Here’s the reality folks….we are in unusual times and NO ONE definitively knows what to do! We can share what we learn from analysts and economists, factor in what projections the Bank of Canada has made and analyze your circumstances to assess what options might accommodate you best. But at the end of the day, you, as the consumer need to understand where you are at to determine where you want to go when you come to a crossroads. It’s way easier (and less stressful) to be proactive than reactive!
Static variable mortgage vs non static variable mortgage (or adjustable rate mortgage)?
A static variable mortgage means your monthly payment stays the same despite interest rate increases, but the bank puts more of your money towards interest and less towards the principal. As a result the amortization of the mortgage increases. A non static variable mortgage means that the bank adjusts your payment to reflect the increased interest required by increased interest rates. As a result, amortization remains stable.
Trigger rate and trigger point?
If you hold a static variable rate mortgage, you need to know what these terms mean.
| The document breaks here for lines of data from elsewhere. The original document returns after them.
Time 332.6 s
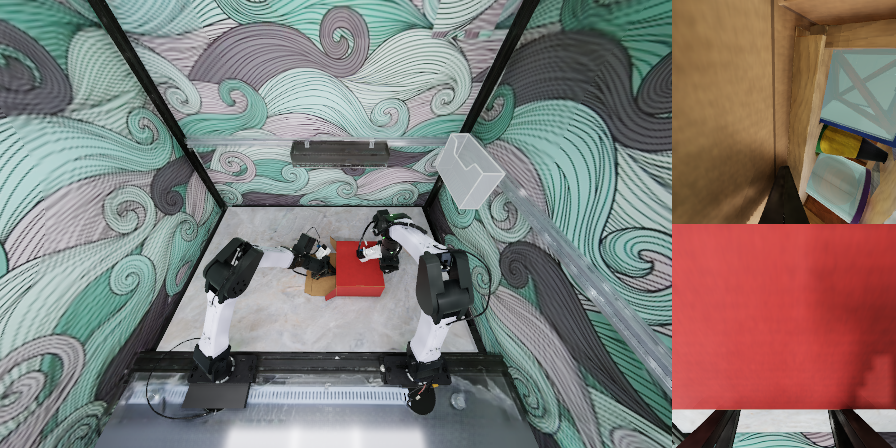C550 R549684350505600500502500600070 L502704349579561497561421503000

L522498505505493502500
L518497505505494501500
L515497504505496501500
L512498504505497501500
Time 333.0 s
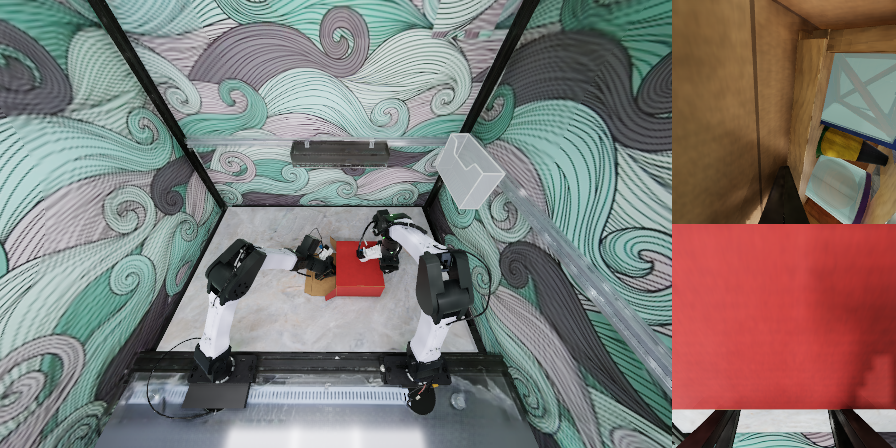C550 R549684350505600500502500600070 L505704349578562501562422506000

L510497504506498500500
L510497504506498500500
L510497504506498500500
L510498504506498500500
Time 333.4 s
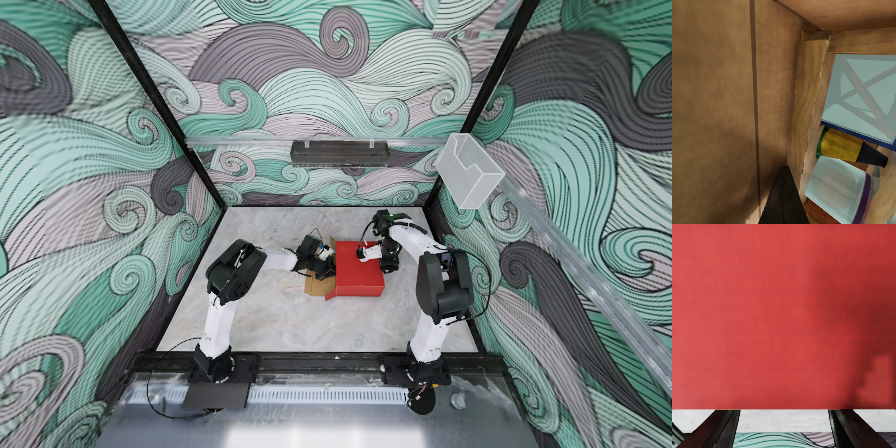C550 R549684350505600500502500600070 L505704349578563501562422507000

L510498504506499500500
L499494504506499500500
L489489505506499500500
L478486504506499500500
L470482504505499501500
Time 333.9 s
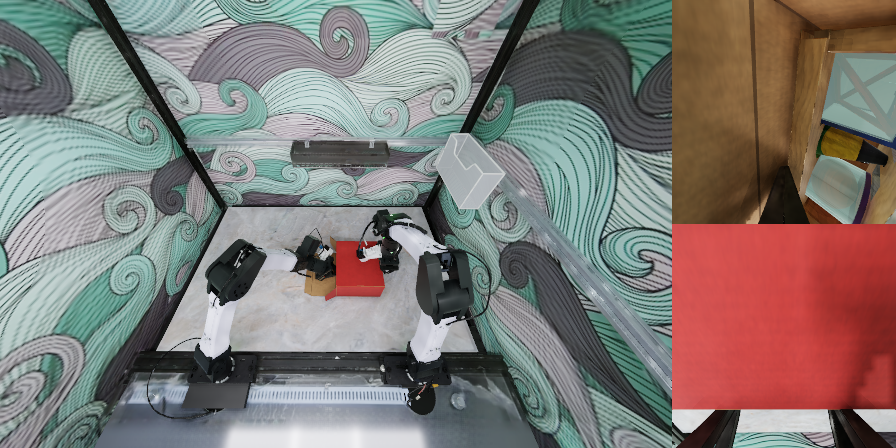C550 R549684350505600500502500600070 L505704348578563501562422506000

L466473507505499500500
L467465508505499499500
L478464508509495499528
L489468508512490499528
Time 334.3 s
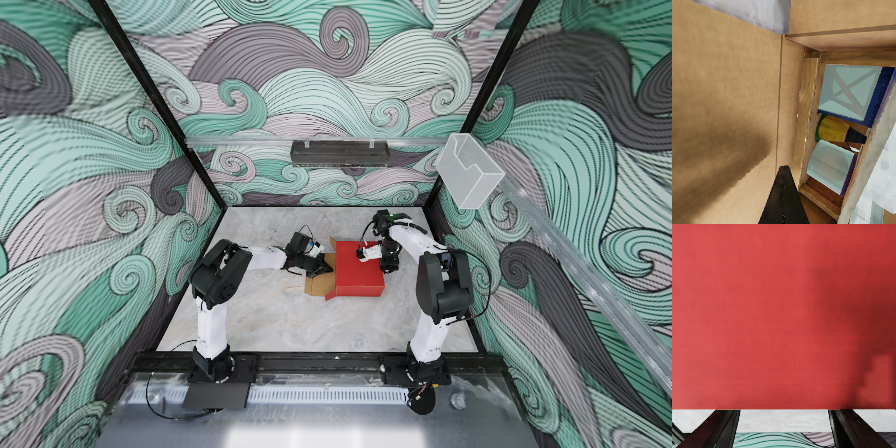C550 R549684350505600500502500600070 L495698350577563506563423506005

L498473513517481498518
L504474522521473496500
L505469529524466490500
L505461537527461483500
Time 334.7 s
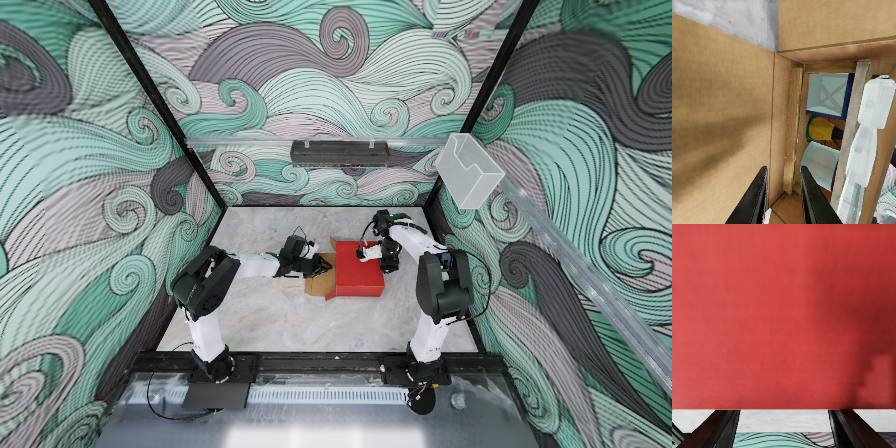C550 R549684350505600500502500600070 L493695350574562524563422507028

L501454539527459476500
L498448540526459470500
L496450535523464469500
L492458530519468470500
You’ve reached the ‘Trigger Rate’ when the interest rate rises to the point that the entire fixed payment is 100% interest. You’ve hit the “Trigger Point” when your principal debt has crept back up to its original level, or higher as a result of making interest only payments for a long period.
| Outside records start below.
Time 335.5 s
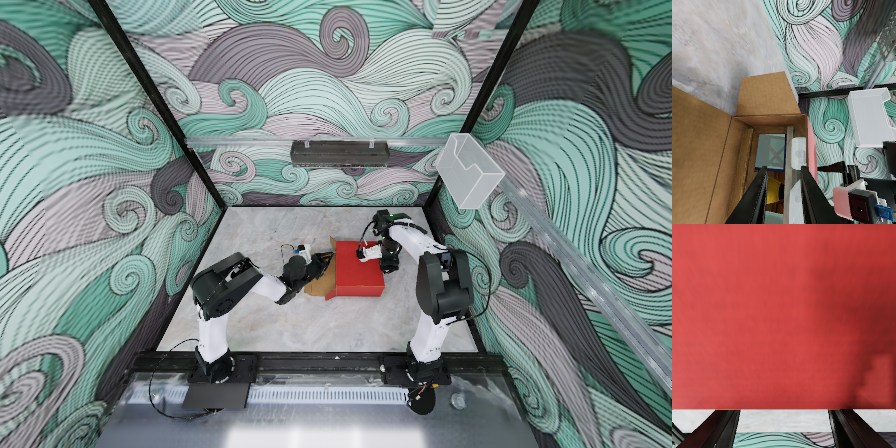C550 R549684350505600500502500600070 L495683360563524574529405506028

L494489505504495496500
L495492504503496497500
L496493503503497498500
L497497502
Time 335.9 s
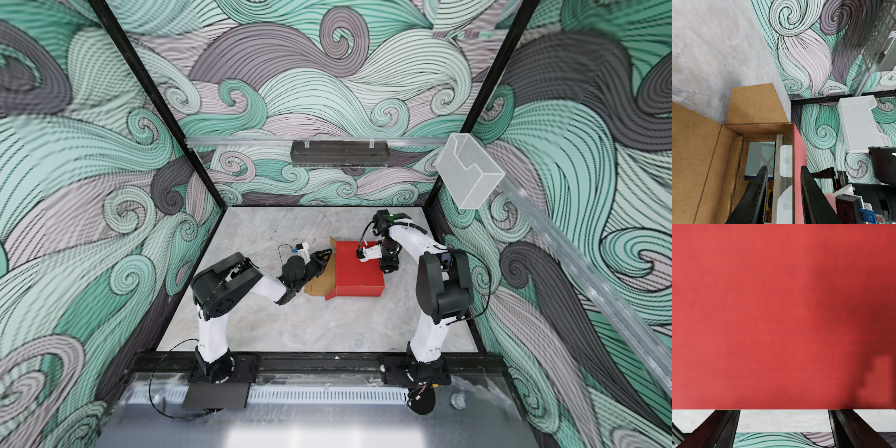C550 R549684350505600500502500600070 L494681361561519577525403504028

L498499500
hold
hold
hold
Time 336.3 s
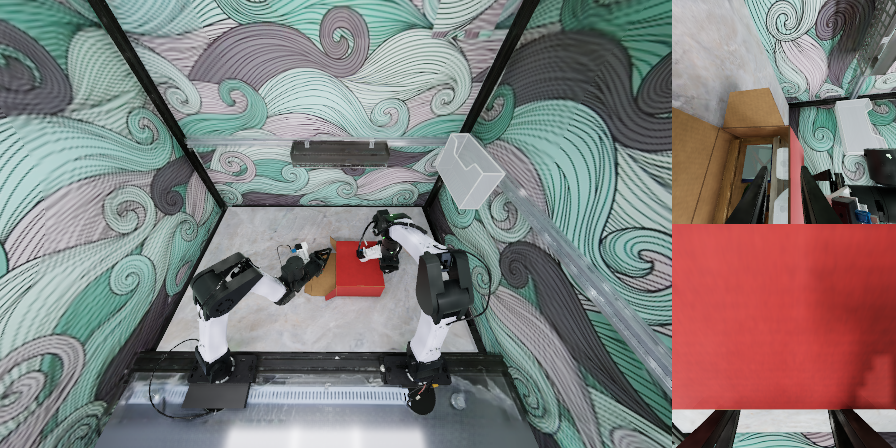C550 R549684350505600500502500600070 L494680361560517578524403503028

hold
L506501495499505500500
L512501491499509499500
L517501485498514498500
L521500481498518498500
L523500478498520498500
OMG I have a variable rate mortgage, what do I do?
The good news is you have options. Everyone’s options will look different depending on what their circumstances are and what their capacity for payments is and what their risk tolerance is. A good mortgage broker will look closely at your entire financial landscape and see options outside the traditional boxed ones every broker is writing about.
I am in a fixed rate mortgage, none of this applies to me right?
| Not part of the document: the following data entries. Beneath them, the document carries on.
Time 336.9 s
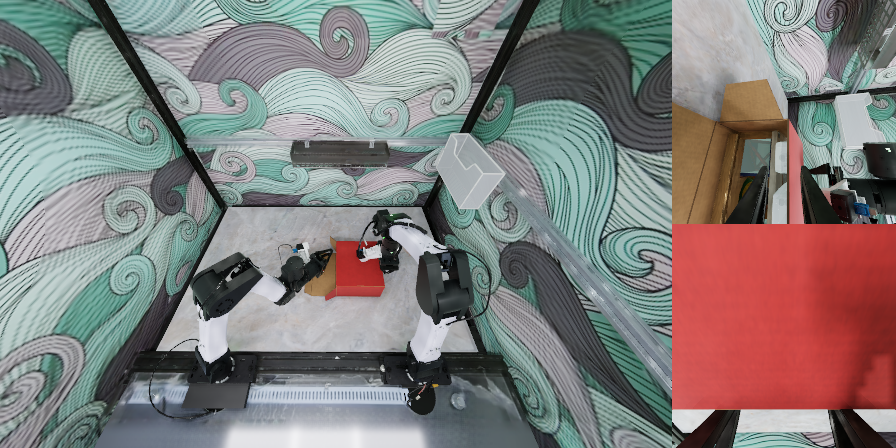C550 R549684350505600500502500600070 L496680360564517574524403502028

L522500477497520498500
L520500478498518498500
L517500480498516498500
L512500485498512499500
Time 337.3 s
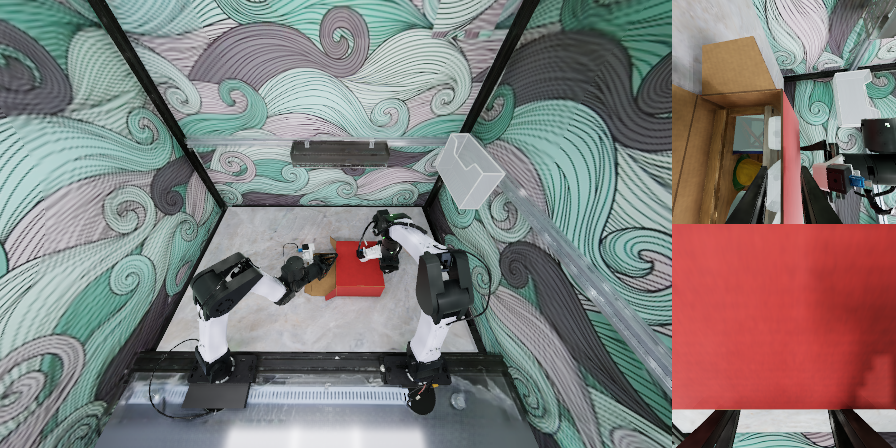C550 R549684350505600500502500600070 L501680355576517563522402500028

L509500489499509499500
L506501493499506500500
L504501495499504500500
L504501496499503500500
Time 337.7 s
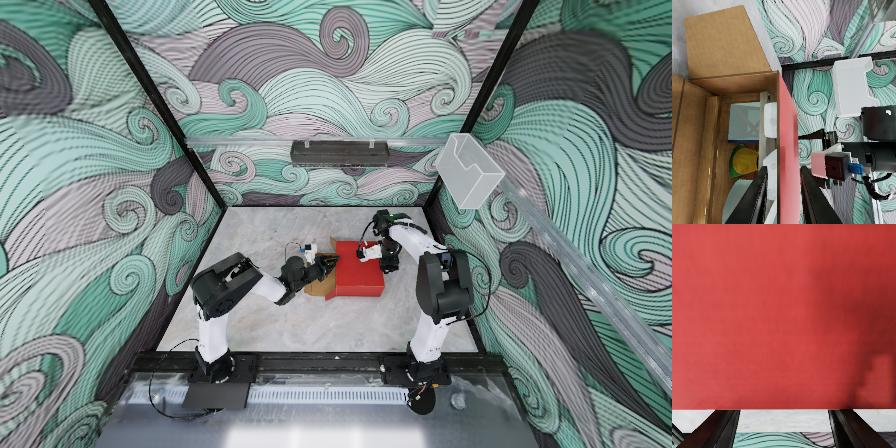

(Cue buzzer sound) WRONG. If you’re a homeowner you will have to renew at some point. You should have a mortgage review done, re-visit your current budget (as everyone’s has changed post pandemic), and explore all the options available to you so you can be proactive and prepared so you can make education decisions with confidence (or at least some sense of faith).
Geez, what should I do?
Easy! 1. Check what mortgage product you are in. 2. If you are in a static variable mortgage ask how your lender manages trigger rate and trigger point. 3. Talk to a mortgage broker to assess your options. Your lender can only offer their own products and rates. I have access to 90+ lenders. It costs you ZERO to do a mortgage review and might save your family $000’s!
The last few years, we as a society have seen and endured many changes. And then those changes changed a few times too! As a result, there are so many unknowns out there…. From travel restrictions and requirements, to health policies and procedures to constantly shifting stock and financial markets. The only way to navigate life these days IS to ask questions, and and ask them often. Now more than ever, it is crucial for us as individuals to be our own advocates to ensure our physical and mental health, as well as our financial health. The glory days of being able to sit back and “let things ride” are no longer, as service providers, services and products are less easily available or accessible and those that are, are stretched thin. It’s much less stressful to be proactive than reactive, as the consequences of not asking questions in this economy could be harsh and long lasting. I’m no doctor or counsellor (although as a mom of 3, I often feel like it), but I can help you keep your financial health in order. Interest rates have risen so much that anyone in a variable rate mortgage absolutely MUST go to their lenders and ask some questions. You need to know what kind of mortgage you have, when your term ends, what your payments are, and how your trigger rate and trigger point are determined. If the answers to those questions leave you uncomfortable, worried or slightly queazy, you’re not alone. A recent Globe and Mail article noted, “Nearly three in every 10 homeowners with a mortgage had a variable interest rate at the end of 2021, according to the Bank of Canada. Of those, four out of five had fixed payments.”